We have some dudes who are syncing large amounts of data across a
dedicated long fat pipe at somewhat irregular intervals that are, sadly,
longer than the rto. They feel the pain of having to reopen the window
between transmissions.
Is there room for a compromise tunable that would be less aggressive
about closing cwnd during idle periods but which wouldn't violate the
spirit of 2861? No one wants broken TCP here.

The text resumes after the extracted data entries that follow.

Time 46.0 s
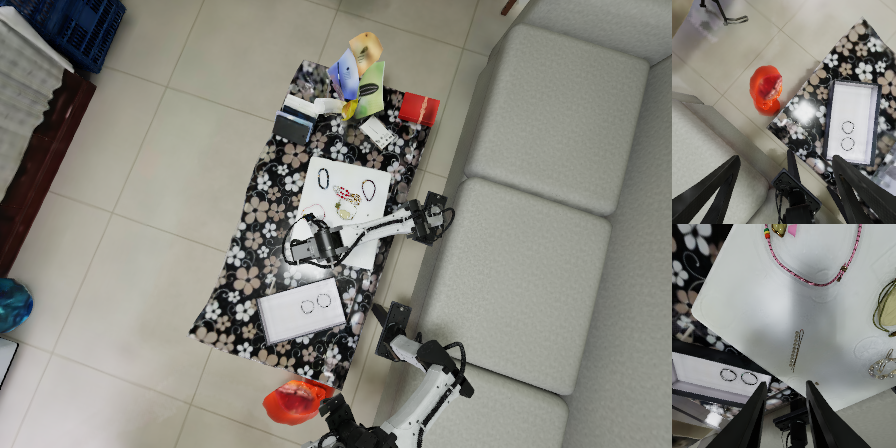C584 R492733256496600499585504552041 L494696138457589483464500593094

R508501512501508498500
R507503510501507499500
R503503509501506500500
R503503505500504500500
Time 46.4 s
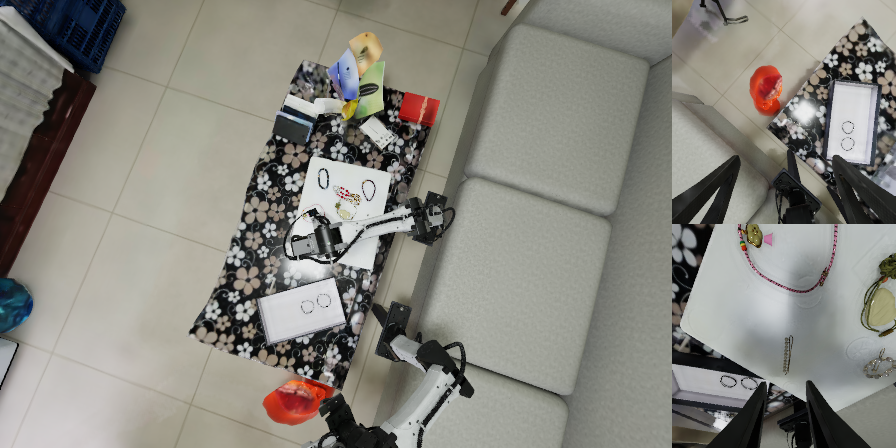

They mention that Solaris has the tcp_slow_start_after_idle tunable and
that it helps their situation. I mention that only as a data point, I
wouldn't be foolish enough to try and use the presence of something in
Solaris as justification :)
- z
^ permalink raw reply [flat|nested] 11+ messages in thread
* Re: tune back idle cwnd closing?
2006-04-21 19:58 tune back idle cwnd closing? Zach Brown
@ 2006-04-25 14:27 ` John Heffner
2006-04-26 21:45 ` David S. Miller
0 siblings, 1 reply; 11+ messages in thread
From: John Heffner @ 2006-04-25 14:27 UTC (permalink / raw)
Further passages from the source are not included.